Key Points
Hashdex, an investment management firm, has withdrawn its application for a spot Ether exchange-traded fund (ETF), according to documents filed with the United States Securities and Exchange Commission (SEC).
Hashdex had proposed a rule change that would allow the introduction of its Hashdex Nasdaq Ethereum ETF.
The proposal was withdrawn on May 24, just one day after the financial watchdog approved eight similar financial products.
No details were provided regarding the reason for the withdrawal or whether Hashdex intends to resubmit its proposal in the future.
Spot Ether ETFs – The New Trend
On May 23, the SEC approved the 19b-4 filings from VanEck, BlackRock, Fidelity, Grayscale, Franklin Templeton, ARK 21Shares, Invesco Galaxy, and Bitwise.

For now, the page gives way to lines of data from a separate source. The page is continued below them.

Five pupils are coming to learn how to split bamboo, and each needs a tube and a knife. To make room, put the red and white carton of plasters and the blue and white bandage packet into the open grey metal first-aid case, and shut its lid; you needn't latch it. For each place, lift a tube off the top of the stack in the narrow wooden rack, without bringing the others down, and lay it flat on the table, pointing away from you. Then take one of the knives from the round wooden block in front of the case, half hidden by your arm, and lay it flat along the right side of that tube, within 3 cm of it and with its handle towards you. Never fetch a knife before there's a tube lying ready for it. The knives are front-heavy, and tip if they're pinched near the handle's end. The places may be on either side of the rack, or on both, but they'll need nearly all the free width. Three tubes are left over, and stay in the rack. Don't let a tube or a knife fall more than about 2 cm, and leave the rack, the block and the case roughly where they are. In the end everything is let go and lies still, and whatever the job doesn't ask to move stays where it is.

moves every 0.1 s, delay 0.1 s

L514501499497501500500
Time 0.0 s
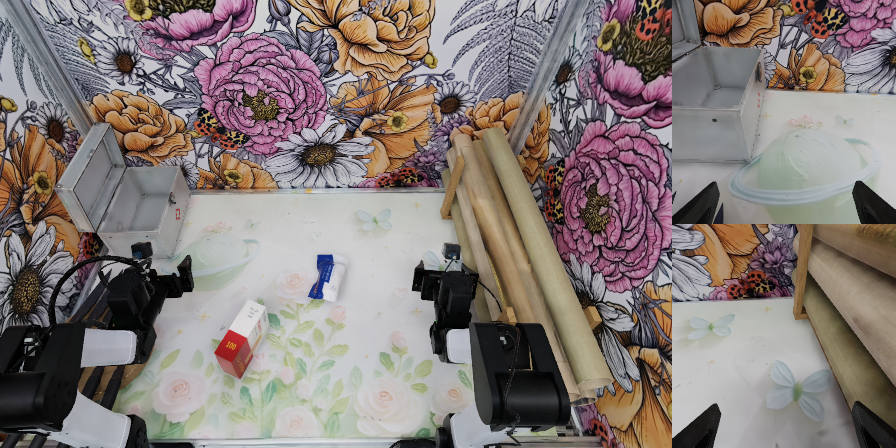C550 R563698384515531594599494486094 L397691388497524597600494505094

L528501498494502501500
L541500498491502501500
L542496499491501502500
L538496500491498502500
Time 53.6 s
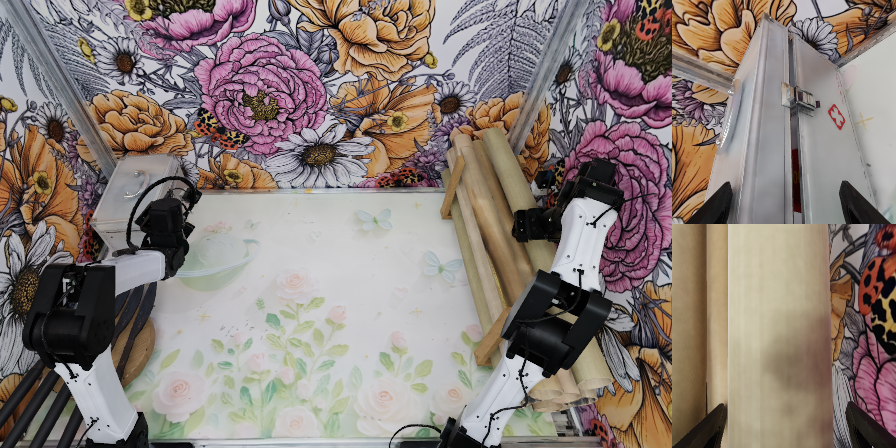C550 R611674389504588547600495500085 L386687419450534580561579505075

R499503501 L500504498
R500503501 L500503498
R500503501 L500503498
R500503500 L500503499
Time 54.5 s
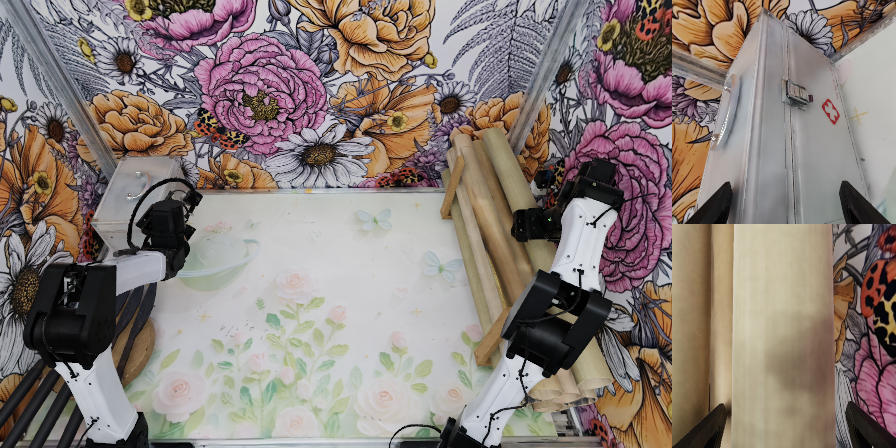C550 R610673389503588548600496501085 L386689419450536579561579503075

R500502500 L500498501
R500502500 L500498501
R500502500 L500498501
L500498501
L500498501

This approval paved the way for spot Ether ETFs to be listed and traded on their respective exchanges, with the funds expected to launch in June.

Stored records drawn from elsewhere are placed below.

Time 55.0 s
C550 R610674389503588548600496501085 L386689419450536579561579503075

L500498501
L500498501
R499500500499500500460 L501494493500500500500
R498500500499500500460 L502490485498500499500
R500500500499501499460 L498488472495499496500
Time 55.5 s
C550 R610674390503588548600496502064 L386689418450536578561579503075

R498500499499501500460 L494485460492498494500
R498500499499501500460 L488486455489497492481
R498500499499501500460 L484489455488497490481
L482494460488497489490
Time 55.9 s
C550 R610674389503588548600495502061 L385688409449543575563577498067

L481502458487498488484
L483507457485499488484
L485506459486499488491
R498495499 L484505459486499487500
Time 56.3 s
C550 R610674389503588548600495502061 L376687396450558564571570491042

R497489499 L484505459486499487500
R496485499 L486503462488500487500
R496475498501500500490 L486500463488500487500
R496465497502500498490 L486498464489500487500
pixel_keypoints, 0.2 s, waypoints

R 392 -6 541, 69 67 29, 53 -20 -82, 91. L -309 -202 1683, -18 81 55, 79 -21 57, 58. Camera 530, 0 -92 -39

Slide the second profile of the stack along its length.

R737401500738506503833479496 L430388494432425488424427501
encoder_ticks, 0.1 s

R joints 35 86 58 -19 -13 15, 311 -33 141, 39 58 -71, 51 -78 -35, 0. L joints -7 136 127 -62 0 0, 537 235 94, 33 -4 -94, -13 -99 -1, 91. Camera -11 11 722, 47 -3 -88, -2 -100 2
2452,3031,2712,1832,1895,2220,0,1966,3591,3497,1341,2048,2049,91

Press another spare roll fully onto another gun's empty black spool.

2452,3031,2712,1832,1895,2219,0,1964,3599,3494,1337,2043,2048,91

Unlike other applicants, Hashdex’s application for a spot Ether ETF combined spot Ether holdings with Ether futures contracts on the same product.

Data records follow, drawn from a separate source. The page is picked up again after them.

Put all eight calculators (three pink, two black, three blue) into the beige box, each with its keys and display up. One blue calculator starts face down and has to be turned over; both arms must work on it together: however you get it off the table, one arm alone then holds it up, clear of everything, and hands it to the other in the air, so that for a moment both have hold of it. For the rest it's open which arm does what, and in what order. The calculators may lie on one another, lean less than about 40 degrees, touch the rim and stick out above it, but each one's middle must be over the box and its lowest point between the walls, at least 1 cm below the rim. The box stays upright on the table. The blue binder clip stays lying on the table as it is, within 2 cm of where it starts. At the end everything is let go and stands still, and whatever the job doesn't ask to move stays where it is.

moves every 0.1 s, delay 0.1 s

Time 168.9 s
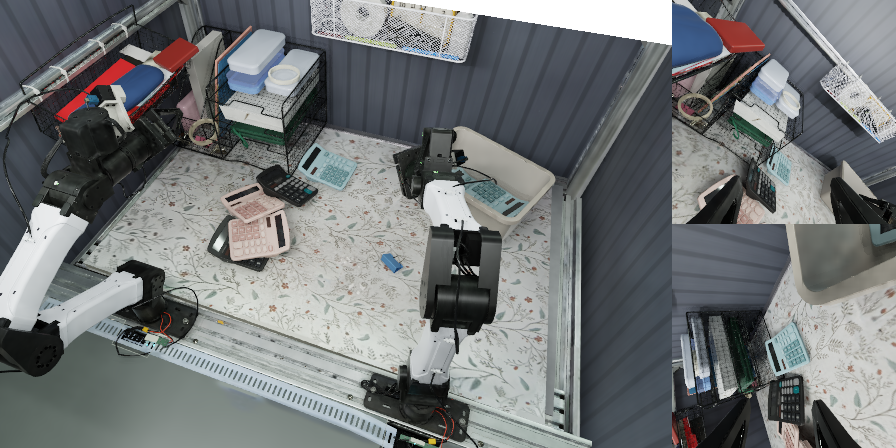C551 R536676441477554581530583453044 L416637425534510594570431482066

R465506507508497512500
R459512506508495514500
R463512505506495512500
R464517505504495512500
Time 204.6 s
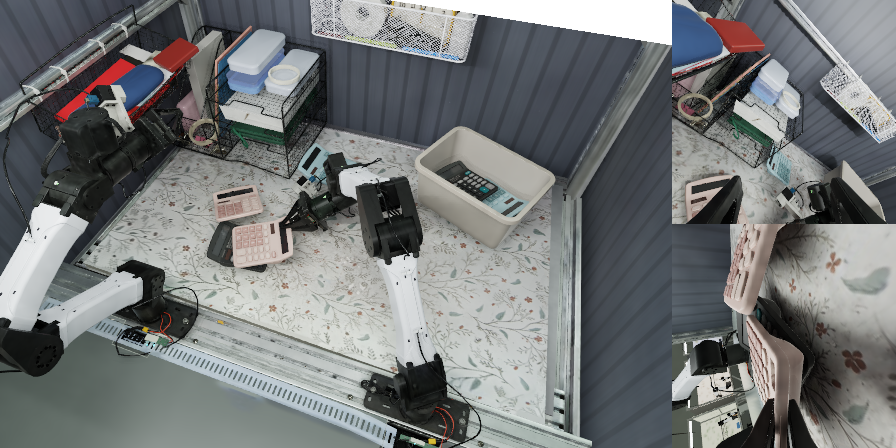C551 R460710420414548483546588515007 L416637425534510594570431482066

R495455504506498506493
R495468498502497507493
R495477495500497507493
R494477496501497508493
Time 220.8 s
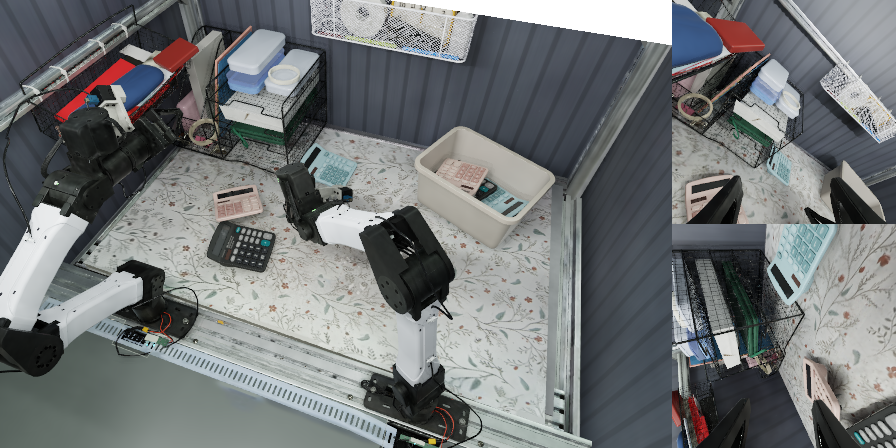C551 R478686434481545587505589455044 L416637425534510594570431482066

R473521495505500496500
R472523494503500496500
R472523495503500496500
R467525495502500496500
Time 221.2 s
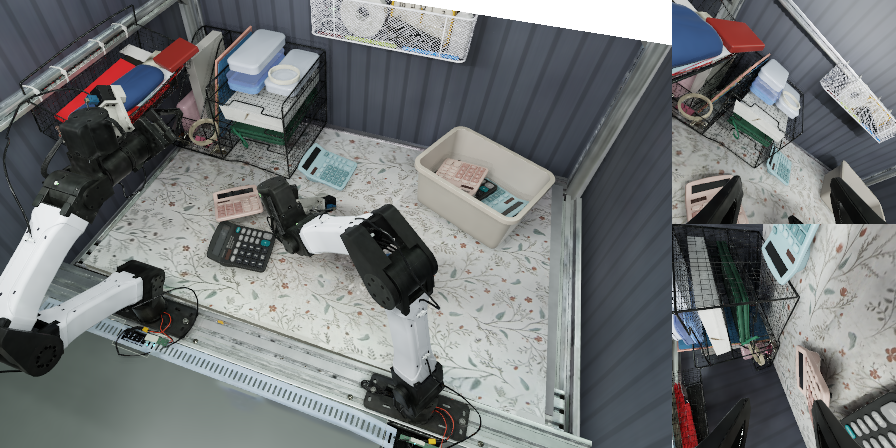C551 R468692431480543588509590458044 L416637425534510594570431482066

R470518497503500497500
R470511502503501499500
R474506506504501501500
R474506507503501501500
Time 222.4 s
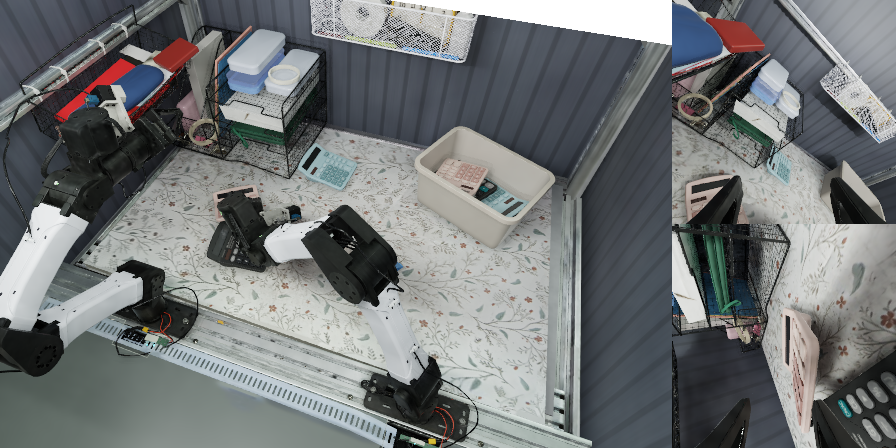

This approach was intended to mitigate potential manipulation.
Other applicants, such as Fidelity, ARK 21Shares, and Franklin Templeton, have focused on purely spot-based Ether ETFs.
These applicants made late amendments to their filings, such as removing support for Ethereum (ETH) staking in response to SEC feedback.
Furthermore, Hashdex’s ETF aimed to mirror daily fluctuations in the Nasdaq Ether Reference Price to address regulatory concerns about market manipulation.
According to its initial filing from September 2023, the fund would hold a mix of Spot Ether, Ether Futures Contracts, and cash, instead of holding 100% spot Ether, which could make it more susceptible to price manipulation in the spot market.
Hashdex is among the issuers of spot Bitcoin (BTC) ETFs that were approved in January.
Similarly, the company’s BTC fund employed a different strategy from other asset managers.
For instance, Hashdex’s Bitcoin ETF did not rely on the Coinbase surveillance sharing agreement, choosing instead to source spot BTC from physical exchanges within the CME market.